Regarding chest wall pain, Welsh et al. report that 25 % of patients treated with SBRT experienced chest wall pain, and many of them had no rib fractures. They also found that body mass index (BMI) and diabetes were strong predictors for the development of chest pain [33]. By contrast, the incidence of grade 2 or higher chest wall pain is reported very low in Japanese SBRT series [29, 34]. Difference in BMI or diabetes rate between nationalities might be a cause of the difference of symptomatic presentation.

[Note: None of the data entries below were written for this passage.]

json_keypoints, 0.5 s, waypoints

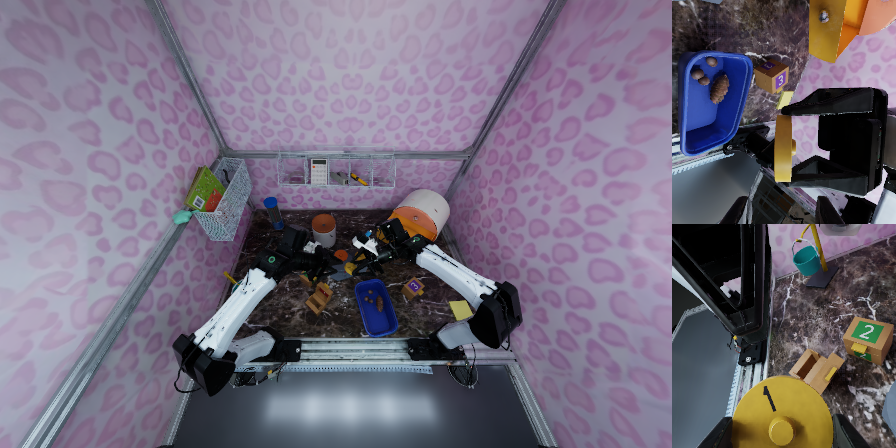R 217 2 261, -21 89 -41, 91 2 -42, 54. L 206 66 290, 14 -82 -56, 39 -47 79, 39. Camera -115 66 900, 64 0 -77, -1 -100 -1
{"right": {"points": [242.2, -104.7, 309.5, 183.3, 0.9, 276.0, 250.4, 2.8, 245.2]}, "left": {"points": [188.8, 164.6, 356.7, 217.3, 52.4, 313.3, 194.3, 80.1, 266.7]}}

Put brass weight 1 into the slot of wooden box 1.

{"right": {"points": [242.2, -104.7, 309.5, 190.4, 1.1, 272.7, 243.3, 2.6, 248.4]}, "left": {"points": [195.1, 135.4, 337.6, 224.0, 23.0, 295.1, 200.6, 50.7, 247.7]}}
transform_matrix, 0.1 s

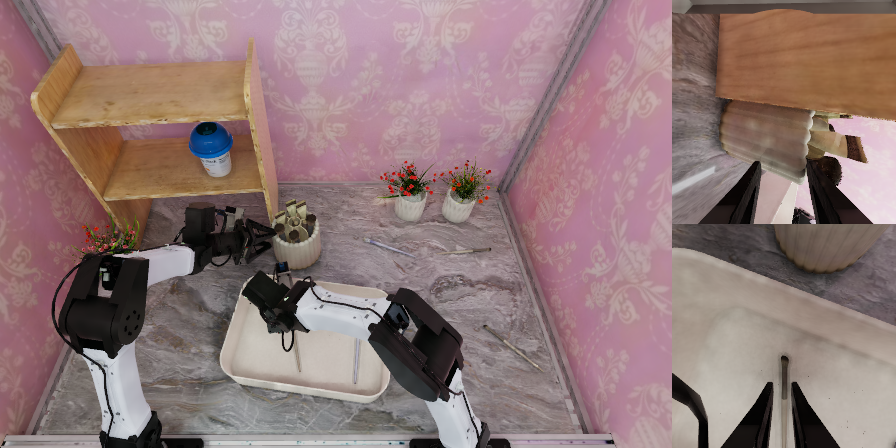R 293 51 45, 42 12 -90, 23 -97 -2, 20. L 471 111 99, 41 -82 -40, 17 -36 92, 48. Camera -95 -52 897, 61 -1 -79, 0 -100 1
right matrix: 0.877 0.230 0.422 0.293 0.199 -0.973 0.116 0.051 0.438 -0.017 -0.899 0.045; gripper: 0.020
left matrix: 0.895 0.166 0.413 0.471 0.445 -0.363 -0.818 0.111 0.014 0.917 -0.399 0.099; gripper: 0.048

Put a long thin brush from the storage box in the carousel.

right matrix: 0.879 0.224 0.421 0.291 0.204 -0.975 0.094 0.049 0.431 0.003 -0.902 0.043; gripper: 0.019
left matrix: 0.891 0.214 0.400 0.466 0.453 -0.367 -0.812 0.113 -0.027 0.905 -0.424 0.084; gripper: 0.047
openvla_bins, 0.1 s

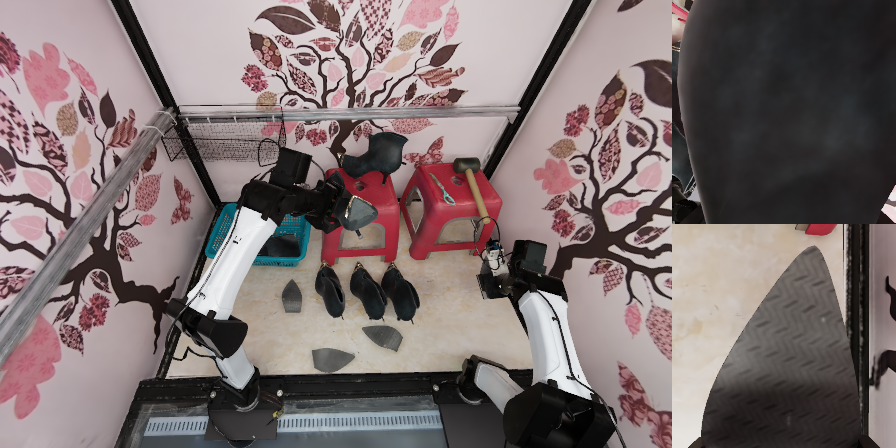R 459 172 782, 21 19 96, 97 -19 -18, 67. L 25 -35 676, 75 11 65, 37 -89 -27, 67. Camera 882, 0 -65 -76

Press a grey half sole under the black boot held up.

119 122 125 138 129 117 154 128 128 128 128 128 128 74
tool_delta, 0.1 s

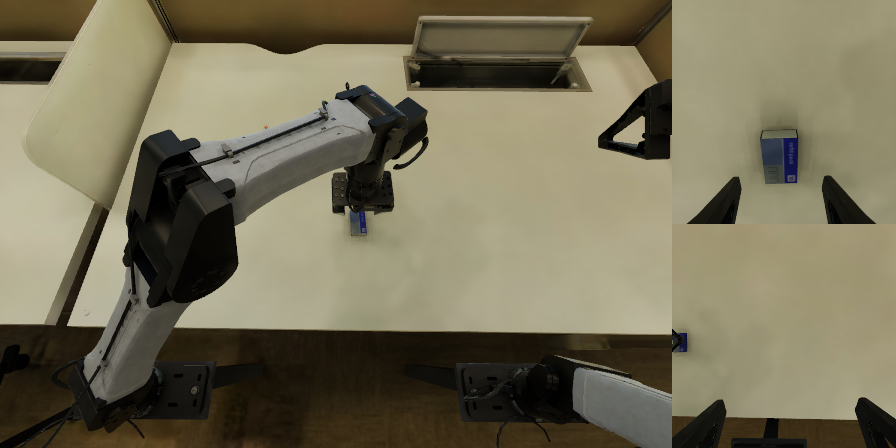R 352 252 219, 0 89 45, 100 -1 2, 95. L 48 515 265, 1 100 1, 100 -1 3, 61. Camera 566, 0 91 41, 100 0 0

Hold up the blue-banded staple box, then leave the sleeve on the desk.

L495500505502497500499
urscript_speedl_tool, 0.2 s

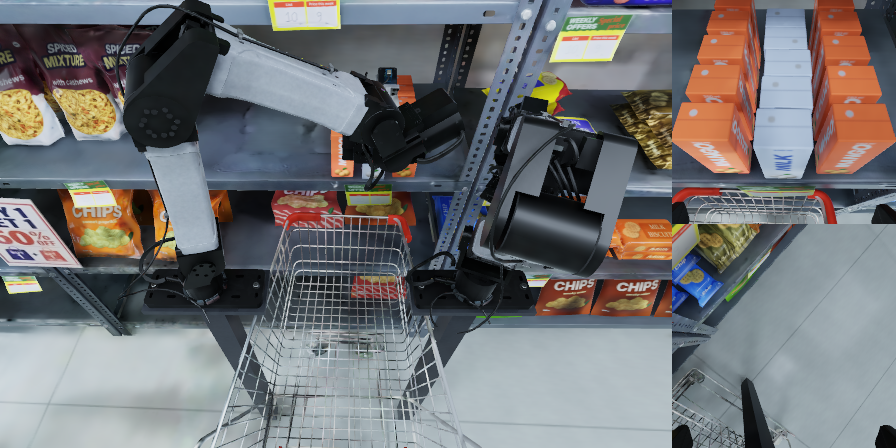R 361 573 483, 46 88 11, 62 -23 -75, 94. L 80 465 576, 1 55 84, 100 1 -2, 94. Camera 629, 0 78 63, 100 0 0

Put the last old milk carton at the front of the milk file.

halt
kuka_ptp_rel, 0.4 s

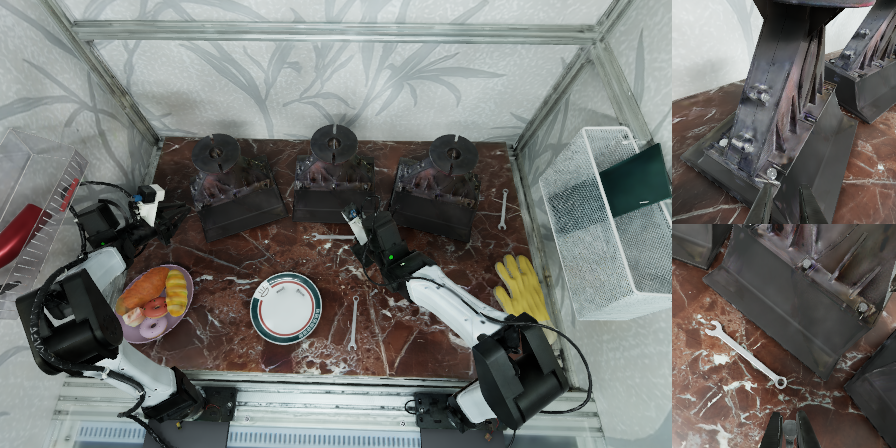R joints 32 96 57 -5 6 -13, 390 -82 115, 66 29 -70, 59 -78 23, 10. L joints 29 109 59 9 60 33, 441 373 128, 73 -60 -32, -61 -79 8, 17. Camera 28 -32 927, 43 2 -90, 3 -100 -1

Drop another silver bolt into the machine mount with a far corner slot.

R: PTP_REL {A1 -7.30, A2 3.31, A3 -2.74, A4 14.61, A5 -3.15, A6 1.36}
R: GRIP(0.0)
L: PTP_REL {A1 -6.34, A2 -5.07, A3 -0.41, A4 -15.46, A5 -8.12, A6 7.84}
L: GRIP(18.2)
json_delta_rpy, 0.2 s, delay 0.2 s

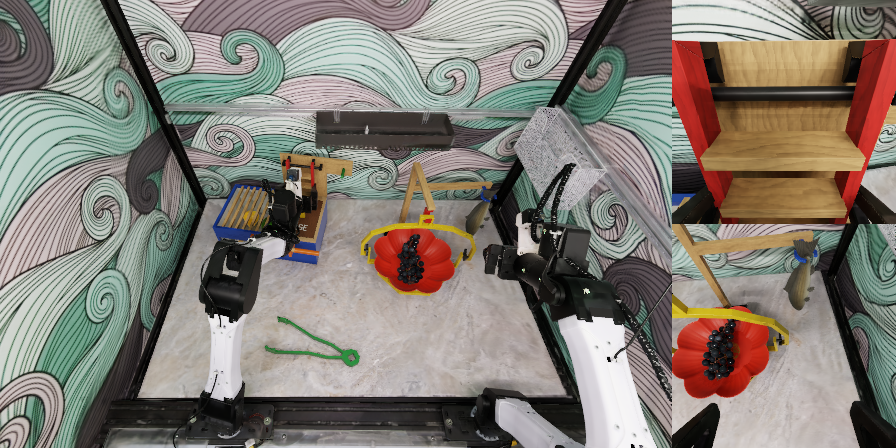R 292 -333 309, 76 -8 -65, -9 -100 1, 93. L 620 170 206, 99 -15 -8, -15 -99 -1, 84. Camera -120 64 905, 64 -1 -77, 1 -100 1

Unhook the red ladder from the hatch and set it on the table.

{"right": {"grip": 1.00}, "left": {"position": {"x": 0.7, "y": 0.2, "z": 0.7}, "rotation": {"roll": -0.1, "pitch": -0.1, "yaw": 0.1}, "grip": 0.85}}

Brachial plexus is an organ-at –risk in patients with lung tumors at apical locations. Tolerance dose of the brachial plexus in SBRT using high fractional doses is not well known. Recent investigation from Indiana University reported that 7 of 36 patients (19 %) with apical lung tumors who were treated with SBRT using median dose of 57 Gy in 3–4 fractions experienced Grade 2–4 brachial plexopathy after the treatment (range 6–23 months). The 2-year rate of brachial plexopathy is documented 46 % for maximum dose > 26 Gy versus 8 % for ≤ 26 Gy [35]. In the RTOG trial (0618), dose constraint for brachial plexus is defined ≤ 24 Gy (8 Gy/fraction).